Ivone Rosa

A ESTREIA

Existem alguns fatos que marcam nossas vidas, excepcionalmente na infância. Durante muitos anos, o aparelho televisor era com imagens em preto e branco. O que já era um luxo! Poucas casas tinham televisão onde eu morava. Por isso, o passeio ao cinema, pela primeira vez,  ficou registrado em minha memória.

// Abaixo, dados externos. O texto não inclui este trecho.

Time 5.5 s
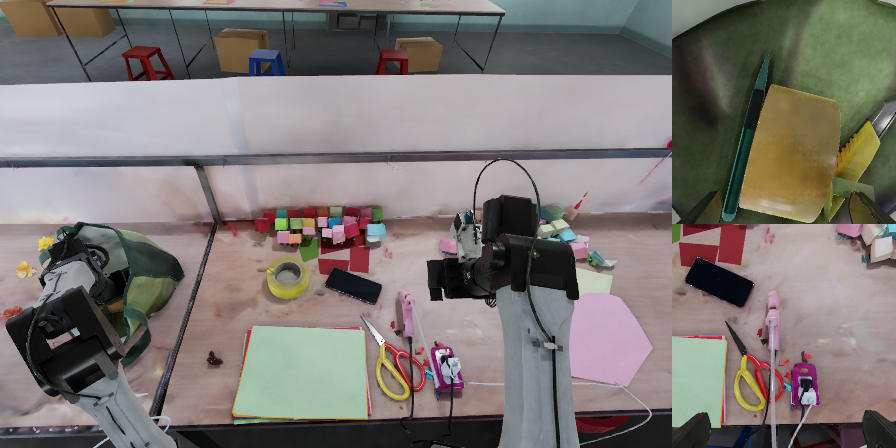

Eu já havia passado para a segunda série primária, os alunos eram dois anos mais velhos, e as conversas bem diferentes dos meus amigos vizinhos. Os meus colegas de turma, já conheciam um cinema e quando me perguntavam se eu já tinha assistido tal filme, muito constrangida eu respondia que não.

Minha mãe precisou ser hospitalizada e o vazio na casa era enorme! Minhas irmãs combinaram de levar além de meu irmão caçula, uma amiga minha. Observando os dois, pareciam que não sentiam a mesma felicidade que eu. A ansiedade fazia o meu coração bater acelerado! Sem contar as inúmeras vezes que olhava para o relógio, de um móvel antigo da sala, cujos ponteiros permaneciam congelados!

Usei o vestido de festas feito por minha mãe. Minha irmã mais velha caprichou no meu penteado, amarrou na comprida trança um laçarote de cetim de cor lilás. Na bolsinha, um pacotinho com biscoitos de nata, receita também de minha mãe, calcei as sandálias da minha primeira comunhão. Tudo estava perfeito!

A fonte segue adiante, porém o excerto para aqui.